チョウ・キジェが最も素晴らしかったのは間違いなく今シーズンだ
2014年。勝ち点101。
2015年。J1で8位。
どう贔屓目に見ても資金的に豊かとは言えないクラブを躍進に導いた名将を語るとき、これらのシーズンのことが語られることになるのでしょう。
しかし僕はJ2を圧倒するわけでもなく、自分たちの良さを出し続けたわけでも無い今シーズン。
チョウ・キジェが最も素晴らしかったのは間違いなく今シーズンだと思っているのです。
チョウ・キジェとその教え子たち
2012年。多数の教え子たちとともにチョウ・キジェは監督としての第一歩を歩み始めることになります。
教え子というのは本当に文字通りの意味で、メンバーにはチョウ・キジェが育成時代に育てた選手たちが多く名を連ねていました。
確かに彼らは無名の選手たちでしたが、ダイナミズムに優れ、献身性があり、どこまでも走れる無尽蔵のスタミナを持っていました。
そしてなにより彼らはチョウ・キジェという監督をよく知っていたのです。
チョウ・キジェとその教え子たちは大方の評判を覆し、J1への道を駆け上がっていきます。
2013年のJ1では降格を味わうものの2014年のJ1では勝ち点101という圧倒的な強さで昇格。
この時にも中心選手だったのは、永木、遠藤、菊池。レンタル選手も含めればやはりチョウ監督がよく知ったメンバーが集まっていたのです。
ただ月日が経過するにつれ、これらの選手は一人また一人とチームを去って行きました。
まさに0からのスタートだった今シーズン
迎えた2017シーズン。チョウ・キジェ直径の教え子は高山薫ただ一人となっていました。2014年の主力は秋元陽太と菊地俊介の二人のみ。
テクニカルな選手が増えた反面、チョウ・キジェの戦術とは異質の選手が増えてきている。果たして今までのようなサッカーが合うだろうか?
これが僕の正直な感想でした。
さらに悪いことに唯一の教え子である高山薫は早々に離脱。さらに菊地俊介までも戦線を離脱してしまいます。
ボランチの秋野央樹は確かにうまい。しかし湘南のサッカーにはあっていない。
山田直輝は素晴らしいポテンシャルをもっている。
しかし湘南のサッカーというフレームに当てはめた時に彼らは良い選手ではないのではないか?
事実湘南ベルマーレは今シーズン苦しみ続けました。
しかしそれでもチョウ・キジェは時に自分の理想を貫きながら、しかしそれに拘ることなくチームを導いていったのです。
悪く言えばつまらないサッカーで何試合も勝利を拾いました。
しかしその中で広がっていったレパートリーの数々、我慢。
衝撃の山根視来コンバート。
山場ヴェルディ戦の若手同時起用。
アビスパ戦の4バック。0-3で負けても貫いた松本戦。
試合中に行われたシステムチェンジ。
失敗もありましたが、それでも今シーズンこそチョウ・キジェという監督の懐の広さ、深みを見た思いでした。

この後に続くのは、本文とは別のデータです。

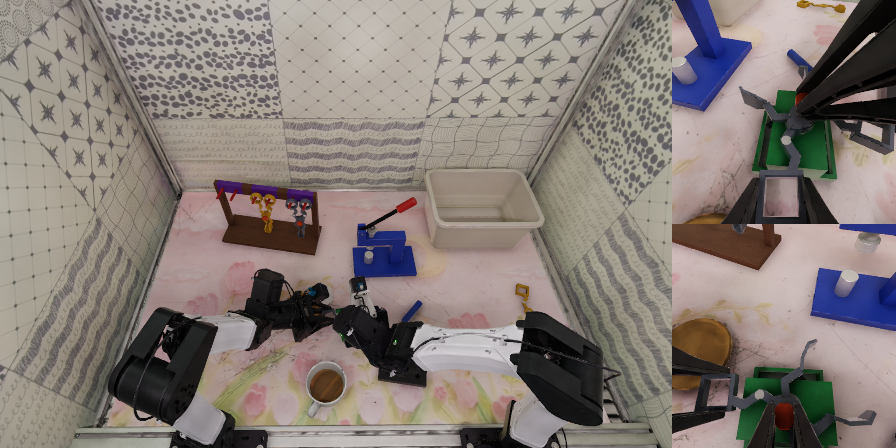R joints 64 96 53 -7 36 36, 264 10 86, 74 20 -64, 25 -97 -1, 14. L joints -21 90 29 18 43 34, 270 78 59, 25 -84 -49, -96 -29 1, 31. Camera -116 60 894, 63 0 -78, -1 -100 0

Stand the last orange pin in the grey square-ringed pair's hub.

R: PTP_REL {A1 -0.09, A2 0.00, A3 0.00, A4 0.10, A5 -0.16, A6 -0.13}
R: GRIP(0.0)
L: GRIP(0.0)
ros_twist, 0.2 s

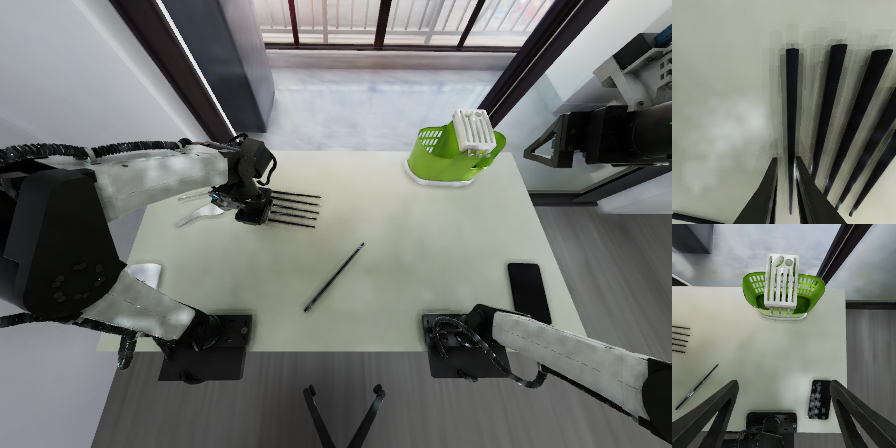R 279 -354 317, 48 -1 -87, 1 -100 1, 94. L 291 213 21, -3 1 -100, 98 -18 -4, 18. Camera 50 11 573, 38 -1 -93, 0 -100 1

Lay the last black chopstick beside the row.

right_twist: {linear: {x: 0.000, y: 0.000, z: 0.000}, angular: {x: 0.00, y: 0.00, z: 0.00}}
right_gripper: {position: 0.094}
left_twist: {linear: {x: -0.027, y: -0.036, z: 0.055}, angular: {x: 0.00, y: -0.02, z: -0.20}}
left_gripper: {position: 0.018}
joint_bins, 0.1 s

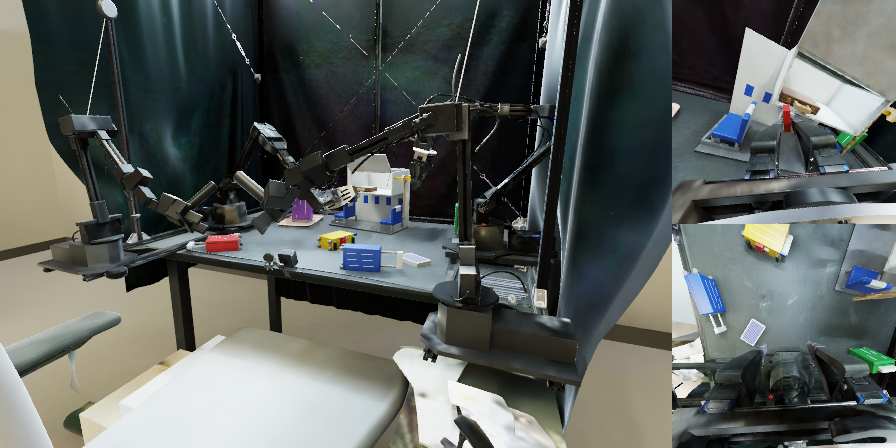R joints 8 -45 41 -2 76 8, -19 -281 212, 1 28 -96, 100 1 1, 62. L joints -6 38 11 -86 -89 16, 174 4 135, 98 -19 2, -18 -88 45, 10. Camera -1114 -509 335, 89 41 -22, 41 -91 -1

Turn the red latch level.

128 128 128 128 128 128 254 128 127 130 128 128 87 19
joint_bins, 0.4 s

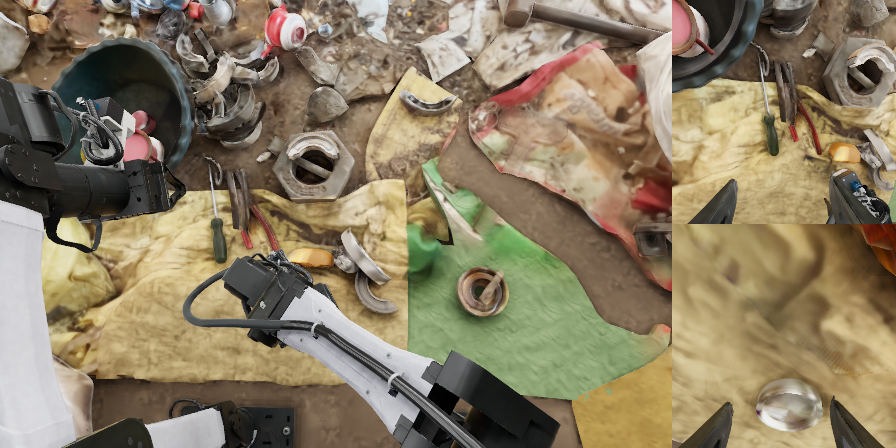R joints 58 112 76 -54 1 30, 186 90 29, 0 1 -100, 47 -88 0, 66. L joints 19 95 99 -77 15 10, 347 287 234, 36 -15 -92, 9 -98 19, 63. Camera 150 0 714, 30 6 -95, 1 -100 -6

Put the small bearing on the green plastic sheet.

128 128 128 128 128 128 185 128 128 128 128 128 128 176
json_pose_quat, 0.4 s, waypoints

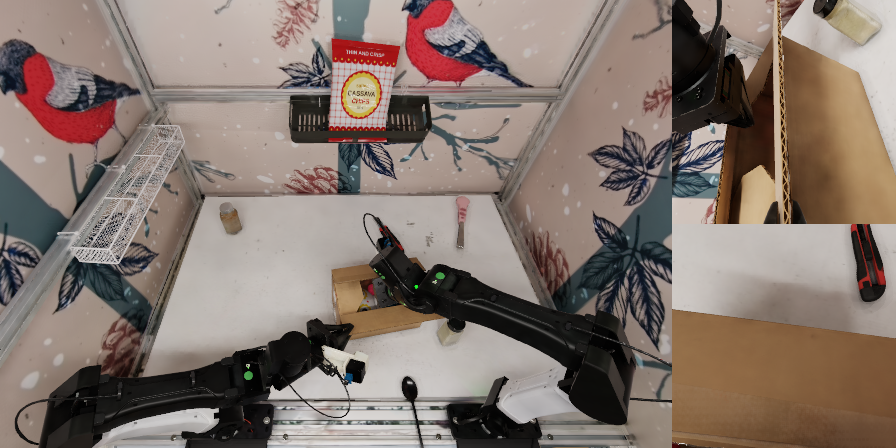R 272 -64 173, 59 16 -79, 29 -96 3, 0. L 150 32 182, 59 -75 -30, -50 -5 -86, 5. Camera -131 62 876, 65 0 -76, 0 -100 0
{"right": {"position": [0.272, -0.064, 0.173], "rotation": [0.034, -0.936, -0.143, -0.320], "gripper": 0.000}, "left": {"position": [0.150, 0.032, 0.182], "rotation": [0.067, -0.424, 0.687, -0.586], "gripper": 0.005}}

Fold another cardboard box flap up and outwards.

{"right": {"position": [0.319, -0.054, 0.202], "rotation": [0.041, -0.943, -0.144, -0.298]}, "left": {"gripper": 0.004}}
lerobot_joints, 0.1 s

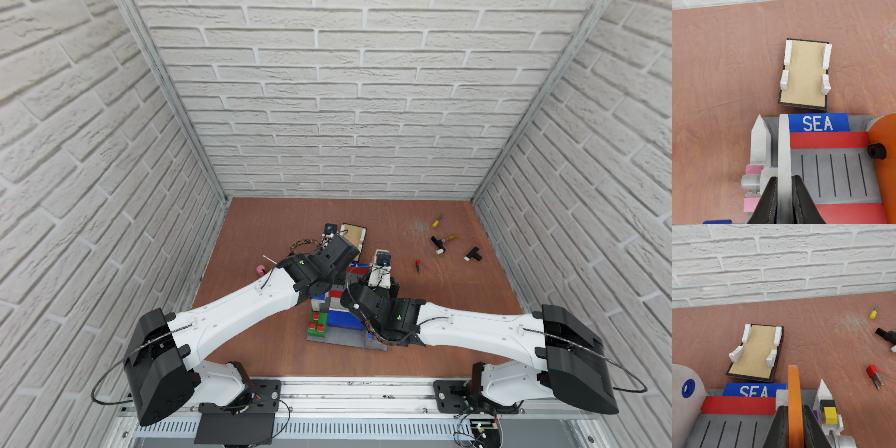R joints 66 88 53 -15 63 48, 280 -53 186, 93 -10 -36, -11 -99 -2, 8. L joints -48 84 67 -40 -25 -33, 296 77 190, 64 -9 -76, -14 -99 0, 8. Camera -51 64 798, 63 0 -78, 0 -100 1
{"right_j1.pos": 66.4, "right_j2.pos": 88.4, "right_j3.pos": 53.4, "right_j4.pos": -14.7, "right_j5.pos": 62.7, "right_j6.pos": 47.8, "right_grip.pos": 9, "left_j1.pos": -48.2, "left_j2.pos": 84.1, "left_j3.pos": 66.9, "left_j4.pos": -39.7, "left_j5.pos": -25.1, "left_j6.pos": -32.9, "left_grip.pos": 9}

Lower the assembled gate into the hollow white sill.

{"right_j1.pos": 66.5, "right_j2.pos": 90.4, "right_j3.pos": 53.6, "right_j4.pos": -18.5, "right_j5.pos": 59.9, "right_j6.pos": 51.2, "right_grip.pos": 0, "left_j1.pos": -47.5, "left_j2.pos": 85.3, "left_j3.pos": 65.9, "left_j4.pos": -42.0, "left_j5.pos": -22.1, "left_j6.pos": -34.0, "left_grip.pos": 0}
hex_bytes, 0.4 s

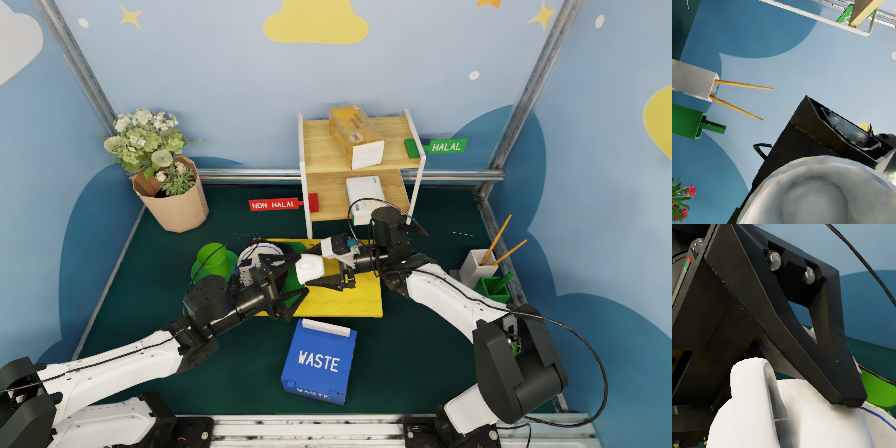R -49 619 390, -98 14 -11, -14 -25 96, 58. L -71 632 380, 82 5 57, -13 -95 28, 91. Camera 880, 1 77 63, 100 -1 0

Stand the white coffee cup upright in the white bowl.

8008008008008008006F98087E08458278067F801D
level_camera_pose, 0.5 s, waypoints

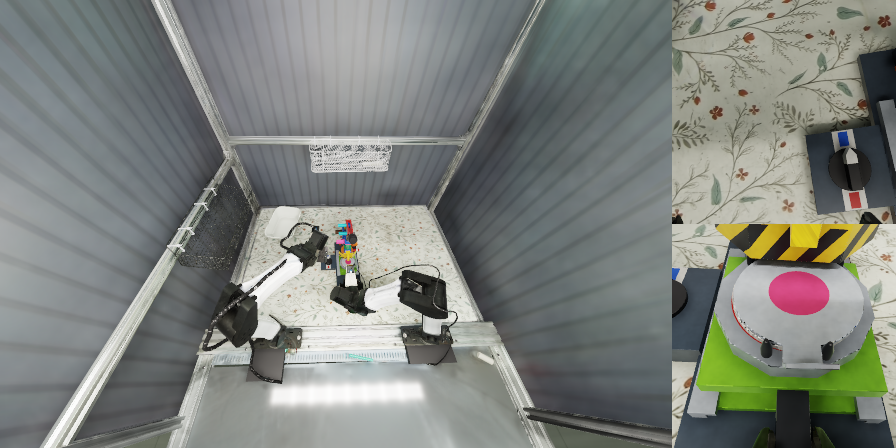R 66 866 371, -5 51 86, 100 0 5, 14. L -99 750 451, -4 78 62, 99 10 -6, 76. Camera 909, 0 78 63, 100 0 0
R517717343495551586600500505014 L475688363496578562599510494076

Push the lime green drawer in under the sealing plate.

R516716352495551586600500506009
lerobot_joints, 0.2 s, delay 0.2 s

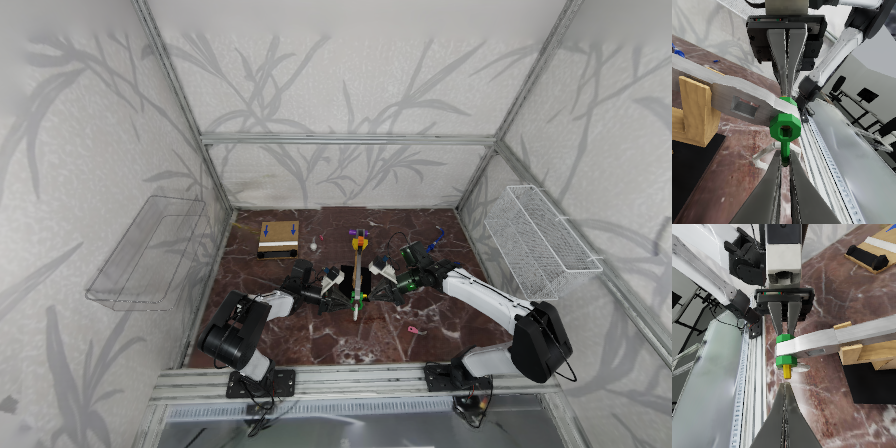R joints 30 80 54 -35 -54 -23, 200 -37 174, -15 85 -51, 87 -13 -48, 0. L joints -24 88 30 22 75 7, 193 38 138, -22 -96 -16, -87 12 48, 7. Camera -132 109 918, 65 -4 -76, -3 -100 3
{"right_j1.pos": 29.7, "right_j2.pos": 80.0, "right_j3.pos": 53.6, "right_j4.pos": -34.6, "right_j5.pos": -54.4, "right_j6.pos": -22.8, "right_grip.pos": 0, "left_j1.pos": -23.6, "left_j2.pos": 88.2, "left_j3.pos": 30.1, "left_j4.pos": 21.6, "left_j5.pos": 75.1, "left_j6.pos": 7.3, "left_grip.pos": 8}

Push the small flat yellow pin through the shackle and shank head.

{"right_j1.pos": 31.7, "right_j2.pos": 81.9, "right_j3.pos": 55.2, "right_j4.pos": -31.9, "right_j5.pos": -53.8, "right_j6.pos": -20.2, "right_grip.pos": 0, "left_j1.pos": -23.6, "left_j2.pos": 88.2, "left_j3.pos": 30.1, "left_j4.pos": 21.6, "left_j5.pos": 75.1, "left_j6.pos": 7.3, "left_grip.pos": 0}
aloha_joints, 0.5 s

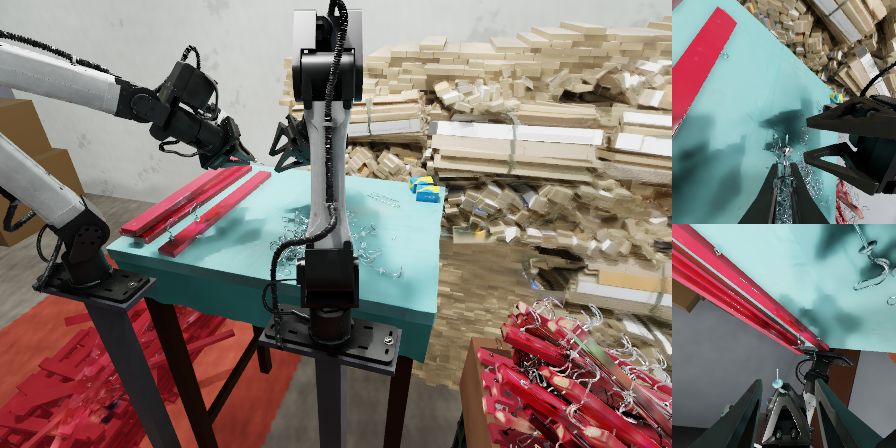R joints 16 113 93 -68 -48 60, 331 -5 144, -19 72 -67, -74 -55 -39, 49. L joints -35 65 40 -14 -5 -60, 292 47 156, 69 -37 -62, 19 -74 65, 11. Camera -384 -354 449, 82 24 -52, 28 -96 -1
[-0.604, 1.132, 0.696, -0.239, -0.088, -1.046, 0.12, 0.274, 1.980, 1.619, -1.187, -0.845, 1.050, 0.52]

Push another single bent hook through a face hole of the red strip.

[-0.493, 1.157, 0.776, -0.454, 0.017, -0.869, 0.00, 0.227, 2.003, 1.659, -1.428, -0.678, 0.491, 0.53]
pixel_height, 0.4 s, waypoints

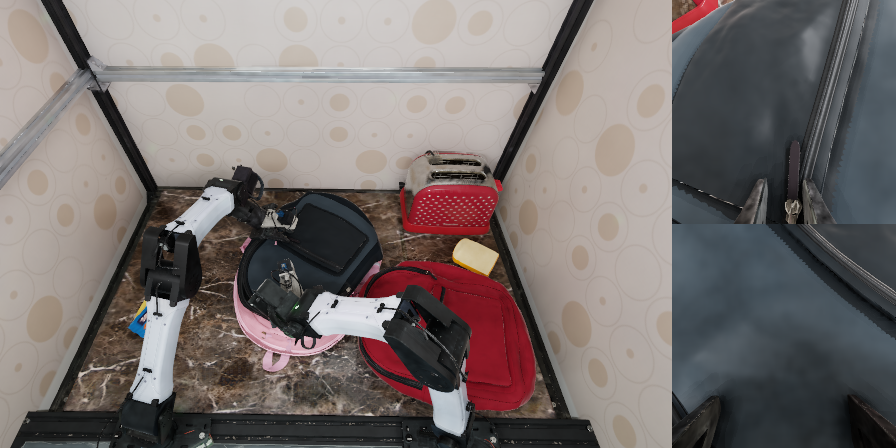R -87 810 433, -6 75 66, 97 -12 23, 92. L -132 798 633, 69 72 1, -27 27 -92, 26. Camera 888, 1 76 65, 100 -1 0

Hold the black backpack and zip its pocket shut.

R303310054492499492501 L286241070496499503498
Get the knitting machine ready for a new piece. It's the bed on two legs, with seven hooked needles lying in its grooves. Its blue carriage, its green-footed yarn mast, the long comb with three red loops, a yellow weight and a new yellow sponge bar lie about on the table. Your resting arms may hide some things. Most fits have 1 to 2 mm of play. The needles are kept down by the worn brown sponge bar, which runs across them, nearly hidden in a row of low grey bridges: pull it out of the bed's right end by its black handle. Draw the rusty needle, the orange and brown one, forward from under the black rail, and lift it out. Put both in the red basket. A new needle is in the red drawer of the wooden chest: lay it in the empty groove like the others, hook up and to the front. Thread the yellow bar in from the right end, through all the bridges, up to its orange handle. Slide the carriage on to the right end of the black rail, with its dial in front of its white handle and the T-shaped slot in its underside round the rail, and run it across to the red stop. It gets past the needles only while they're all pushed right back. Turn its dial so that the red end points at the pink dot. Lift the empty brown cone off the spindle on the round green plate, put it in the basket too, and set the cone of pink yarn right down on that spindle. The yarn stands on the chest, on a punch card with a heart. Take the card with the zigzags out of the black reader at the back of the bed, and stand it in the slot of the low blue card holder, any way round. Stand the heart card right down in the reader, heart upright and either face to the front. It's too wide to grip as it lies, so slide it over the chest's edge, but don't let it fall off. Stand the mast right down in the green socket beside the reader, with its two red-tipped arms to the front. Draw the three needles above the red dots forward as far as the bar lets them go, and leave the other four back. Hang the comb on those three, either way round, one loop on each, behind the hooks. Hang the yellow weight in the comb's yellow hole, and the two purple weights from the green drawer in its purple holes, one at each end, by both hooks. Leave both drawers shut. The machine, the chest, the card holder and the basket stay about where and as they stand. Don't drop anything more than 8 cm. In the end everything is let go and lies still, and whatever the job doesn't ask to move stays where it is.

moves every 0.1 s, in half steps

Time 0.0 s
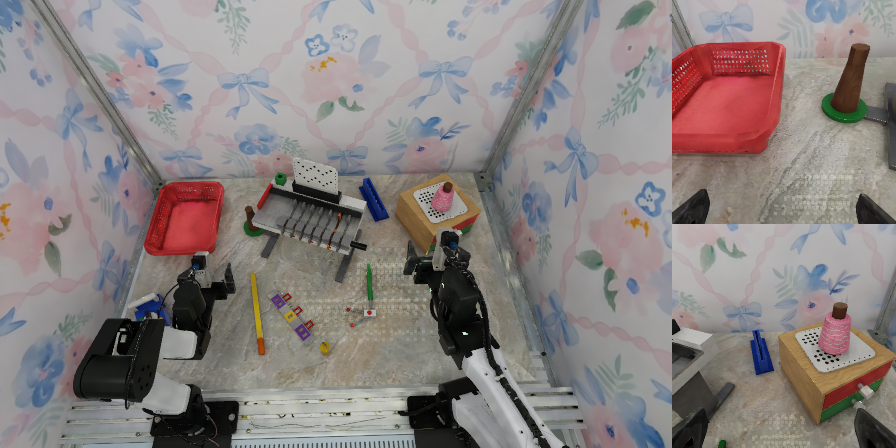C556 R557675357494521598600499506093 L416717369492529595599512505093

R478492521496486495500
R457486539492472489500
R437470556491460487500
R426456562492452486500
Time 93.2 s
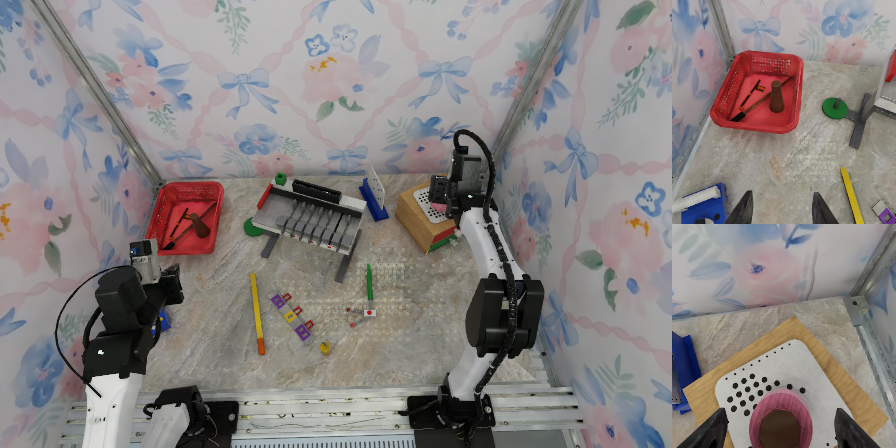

そして試行錯誤し、厳しい内容の試合が続く中で、チームは少しづつ湘南の色を出せるようになってきました。プレスのかけ方一つにしても、シーズン当初と終盤では全く違う。
時には理想を捨てながら、それでもチームは彼の目指す場所に少しづつ歩んでいったのです。
そしてやはり彼のもとでは選手の成長がはっきり見える。
秋野央樹を見て欲しい。本当にたくましい選手になったでしょう?
山田直輝もついに変わった。チームがあって自分がある。そのことを理解するようになりました。
今シーズンは2014年のような爽快感はないかもしれない。しかしやはり試行錯誤し続けた今年のチームも素晴らしかったと思います。
朝日新聞のチョウ・キジェ監督監督談話。
— SR (@sr2460) 2017年11月19日
理想と現実の狭間で監督自身も成長して行ったのがよく分かる素晴らしい内容。
チョウさんは今年また一つ監督としてのレベルを上げたと思う。#bellmare pic.twitter.com/Fz09dpR5zH
ああ。この監督はすごい。
理想と現実の狭間でもがきながら、それでも進んでいける人間がどれほどいるだろうか・・・。
2014年や2015年はたしかにすごかった。
しかし僕は2017年こそが監督チョウ・キジェが最も素晴らしかった年だと思っているのです。